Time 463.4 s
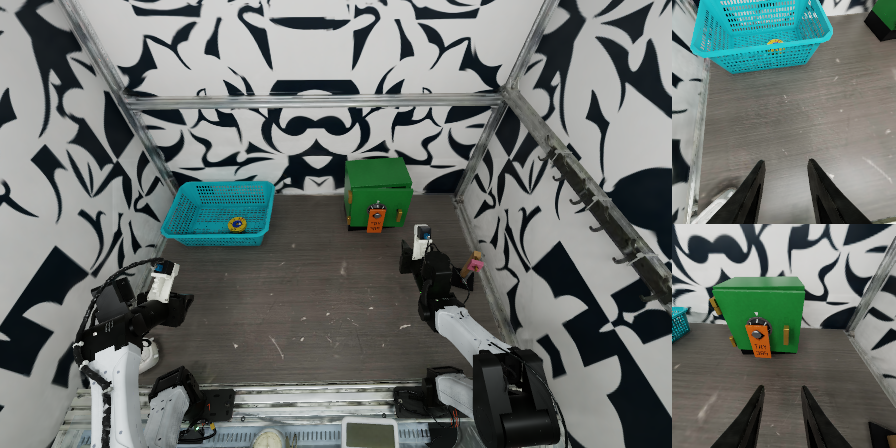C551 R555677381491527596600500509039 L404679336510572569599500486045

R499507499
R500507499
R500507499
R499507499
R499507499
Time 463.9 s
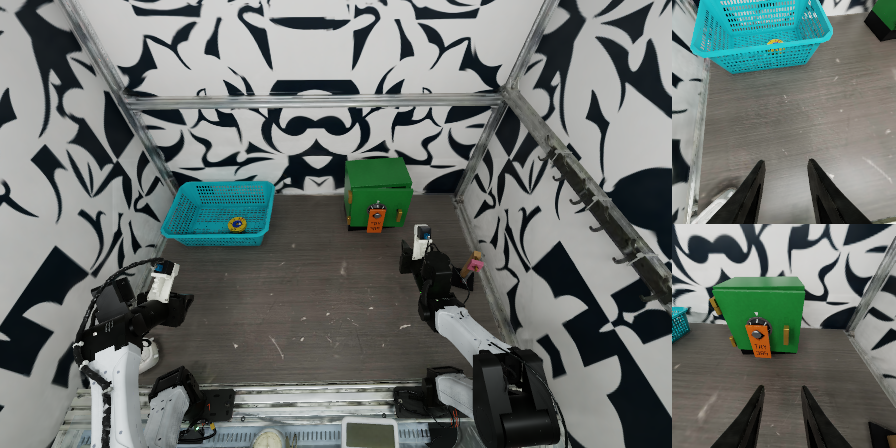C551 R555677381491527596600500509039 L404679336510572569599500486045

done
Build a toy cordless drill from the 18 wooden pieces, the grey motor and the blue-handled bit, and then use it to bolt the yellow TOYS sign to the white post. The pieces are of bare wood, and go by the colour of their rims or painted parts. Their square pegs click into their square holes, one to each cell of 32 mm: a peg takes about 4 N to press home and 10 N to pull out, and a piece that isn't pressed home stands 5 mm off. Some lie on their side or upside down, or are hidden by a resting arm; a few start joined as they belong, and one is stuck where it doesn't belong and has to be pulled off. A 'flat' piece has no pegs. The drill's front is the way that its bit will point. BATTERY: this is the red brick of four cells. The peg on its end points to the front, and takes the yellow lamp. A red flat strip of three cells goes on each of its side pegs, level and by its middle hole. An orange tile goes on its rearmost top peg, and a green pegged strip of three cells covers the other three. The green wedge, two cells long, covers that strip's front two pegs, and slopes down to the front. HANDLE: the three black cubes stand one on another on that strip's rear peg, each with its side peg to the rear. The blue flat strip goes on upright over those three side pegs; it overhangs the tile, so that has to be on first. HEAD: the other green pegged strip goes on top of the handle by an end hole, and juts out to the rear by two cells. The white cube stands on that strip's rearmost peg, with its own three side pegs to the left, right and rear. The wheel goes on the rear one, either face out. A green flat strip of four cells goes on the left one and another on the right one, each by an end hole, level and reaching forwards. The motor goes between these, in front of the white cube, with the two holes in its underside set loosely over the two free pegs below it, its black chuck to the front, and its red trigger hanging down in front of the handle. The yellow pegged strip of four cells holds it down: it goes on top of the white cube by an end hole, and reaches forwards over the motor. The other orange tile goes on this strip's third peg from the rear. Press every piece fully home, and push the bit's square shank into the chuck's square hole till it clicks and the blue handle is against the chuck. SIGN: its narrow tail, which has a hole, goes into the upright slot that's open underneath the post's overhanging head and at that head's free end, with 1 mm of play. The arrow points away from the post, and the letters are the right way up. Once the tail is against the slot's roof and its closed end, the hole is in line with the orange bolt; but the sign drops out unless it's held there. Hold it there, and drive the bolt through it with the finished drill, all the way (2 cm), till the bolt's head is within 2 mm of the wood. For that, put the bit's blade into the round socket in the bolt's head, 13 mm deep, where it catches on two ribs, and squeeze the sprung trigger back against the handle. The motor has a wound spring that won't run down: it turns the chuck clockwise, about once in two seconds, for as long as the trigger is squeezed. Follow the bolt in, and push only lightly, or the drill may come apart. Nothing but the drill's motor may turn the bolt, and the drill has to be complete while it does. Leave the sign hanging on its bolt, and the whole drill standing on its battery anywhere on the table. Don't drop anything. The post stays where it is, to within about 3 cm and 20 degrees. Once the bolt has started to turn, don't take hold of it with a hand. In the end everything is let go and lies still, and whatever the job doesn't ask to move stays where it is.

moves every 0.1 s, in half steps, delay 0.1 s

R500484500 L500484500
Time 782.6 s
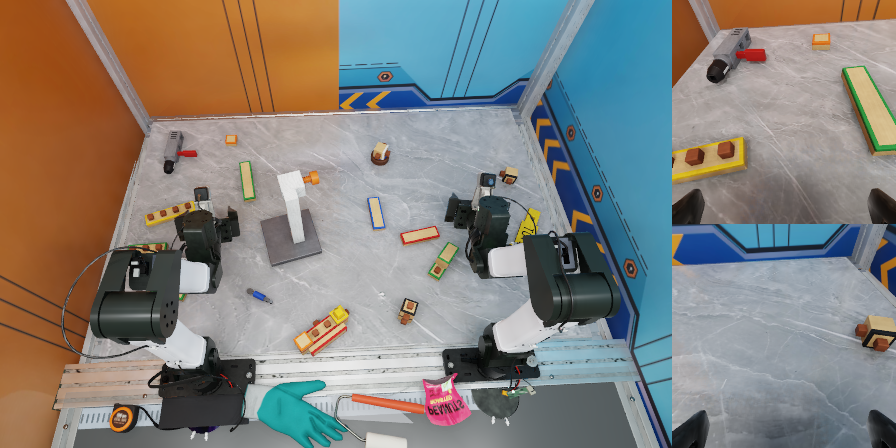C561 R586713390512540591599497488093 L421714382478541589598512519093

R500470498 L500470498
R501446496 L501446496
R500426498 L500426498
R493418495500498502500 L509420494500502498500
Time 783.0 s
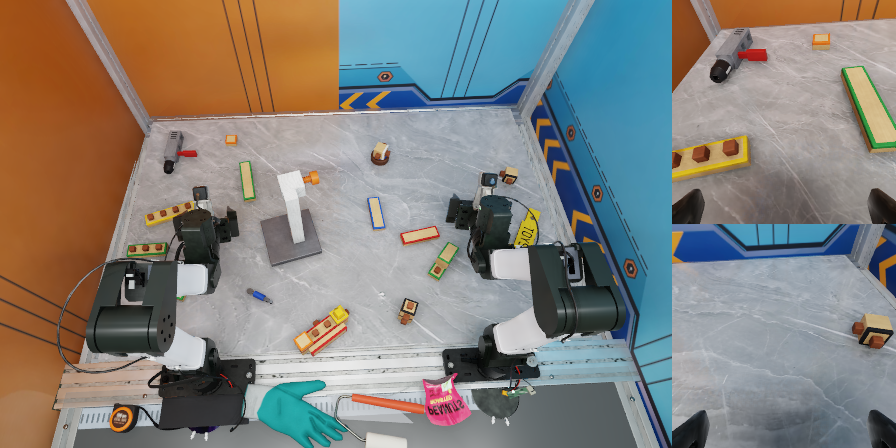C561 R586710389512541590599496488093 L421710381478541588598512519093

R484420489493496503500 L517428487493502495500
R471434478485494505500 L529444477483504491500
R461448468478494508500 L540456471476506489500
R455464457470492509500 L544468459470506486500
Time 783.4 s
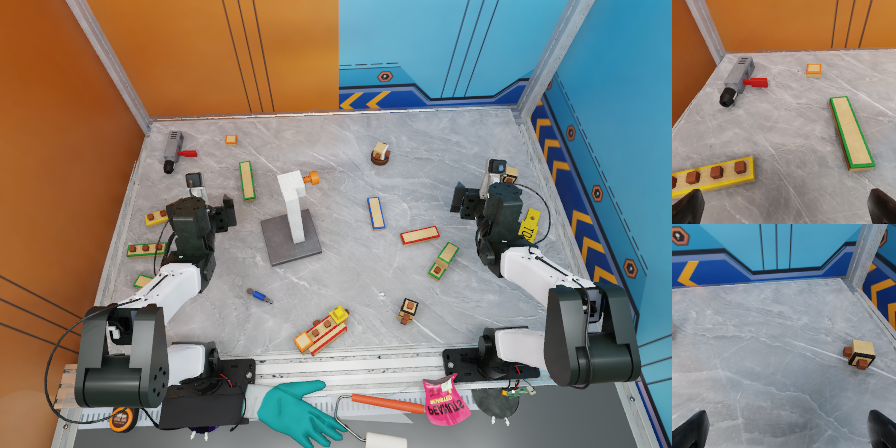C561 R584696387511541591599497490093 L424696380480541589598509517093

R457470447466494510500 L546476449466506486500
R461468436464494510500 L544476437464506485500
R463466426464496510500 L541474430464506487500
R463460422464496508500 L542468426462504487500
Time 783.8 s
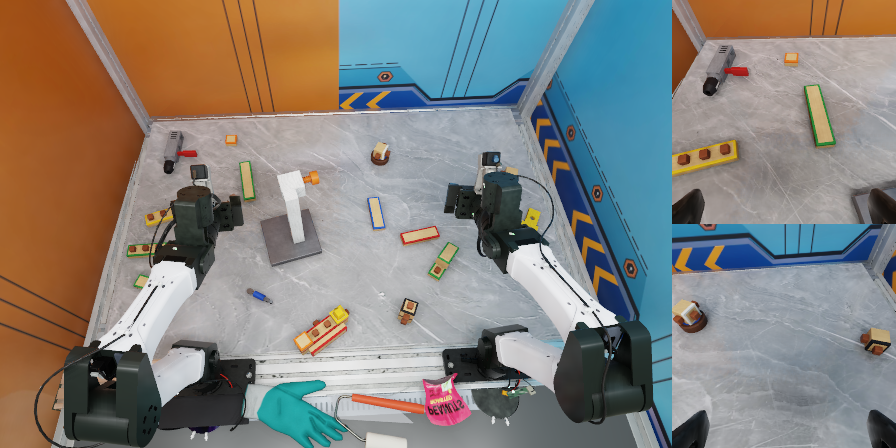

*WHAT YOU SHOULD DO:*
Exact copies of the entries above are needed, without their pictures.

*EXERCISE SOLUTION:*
Time 463.4 s
C551 R555677381491527596600500509039 L404679336510572569599500486045

R499507499
R500507499
R500507499
R499507499
R499507499
Time 463.9 s
C551 R555677381491527596600500509039 L404679336510572569599500486045

done
Build a toy cordless drill from the 18 wooden pieces, the grey motor and the blue-handled bit, and then use it to bolt the yellow TOYS sign to the white post. The pieces are of bare wood, and go by the colour of their rims or painted parts. Their square pegs click into their square holes, one to each cell of 32 mm: a peg takes about 4 N to press home and 10 N to pull out, and a piece that isn't pressed home stands 5 mm off. Some lie on their side or upside down, or are hidden by a resting arm; a few start joined as they belong, and one is stuck where it doesn't belong and has to be pulled off. A 'flat' piece has no pegs. The drill's front is the way that its bit will point. BATTERY: this is the red brick of four cells. The peg on its end points to the front, and takes the yellow lamp. A red flat strip of three cells goes on each of its side pegs, level and by its middle hole. An orange tile goes on its rearmost top peg, and a green pegged strip of three cells covers the other three. The green wedge, two cells long, covers that strip's front two pegs, and slopes down to the front. HANDLE: the three black cubes stand one on another on that strip's rear peg, each with its side peg to the rear. The blue flat strip goes on upright over those three side pegs; it overhangs the tile, so that has to be on first. HEAD: the other green pegged strip goes on top of the handle by an end hole, and juts out to the rear by two cells. The white cube stands on that strip's rearmost peg, with its own three side pegs to the left, right and rear. The wheel goes on the rear one, either face out. A green flat strip of four cells goes on the left one and another on the right one, each by an end hole, level and reaching forwards. The motor goes between these, in front of the white cube, with the two holes in its underside set loosely over the two free pegs below it, its black chuck to the front, and its red trigger hanging down in front of the handle. The yellow pegged strip of four cells holds it down: it goes on top of the white cube by an end hole, and reaches forwards over the motor. The other orange tile goes on this strip's third peg from the rear. Press every piece fully home, and push the bit's square shank into the chuck's square hole till it clicks and the blue handle is against the chuck. SIGN: its narrow tail, which has a hole, goes into the upright slot that's open underneath the post's overhanging head and at that head's free end, with 1 mm of play. The arrow points away from the post, and the letters are the right way up. Once the tail is against the slot's roof and its closed end, the hole is in line with the orange bolt; but the sign drops out unless it's held there. Hold it there, and drive the bolt through it with the finished drill, all the way (2 cm), till the bolt's head is within 2 mm of the wood. For that, put the bit's blade into the round socket in the bolt's head, 13 mm deep, where it catches on two ribs, and squeeze the sprung trigger back against the handle. The motor has a wound spring that won't run down: it turns the chuck clockwise, about once in two seconds, for as long as the trigger is squeezed. Follow the bolt in, and push only lightly, or the drill may come apart. Nothing but the drill's motor may turn the bolt, and the drill has to be complete while it does. Leave the sign hanging on its bolt, and the whole drill standing on its battery anywhere on the table. Don't drop anything. The post stays where it is, to within about 3 cm and 20 degrees. Once the bolt has started to turn, don't take hold of it with a hand. In the end everything is let go and lies still, and whatever the job doesn't ask to move stays where it is.

moves every 0.1 s, in half steps, delay 0.1 s

R500484500 L500484500
Time 782.6 s
C561 R586713390512540591599497488093 L421714382478541589598512519093

R500470498 L500470498
R501446496 L501446496
R500426498 L500426498
R493418495500498502500 L509420494500502498500
Time 783.0 s
C561 R586710389512541590599496488093 L421710381478541588598512519093

R484420489493496503500 L517428487493502495500
R471434478485494505500 L529444477483504491500
R461448468478494508500 L540456471476506489500
R455464457470492509500 L544468459470506486500
Time 783.4 s
C561 R584696387511541591599497490093 L424696380480541589598509517093

R457470447466494510500 L546476449466506486500
R461468436464494510500 L544476437464506485500
R463466426464496510500 L541474430464506487500
R463460422464496508500 L542468426462504487500
Time 783.8 s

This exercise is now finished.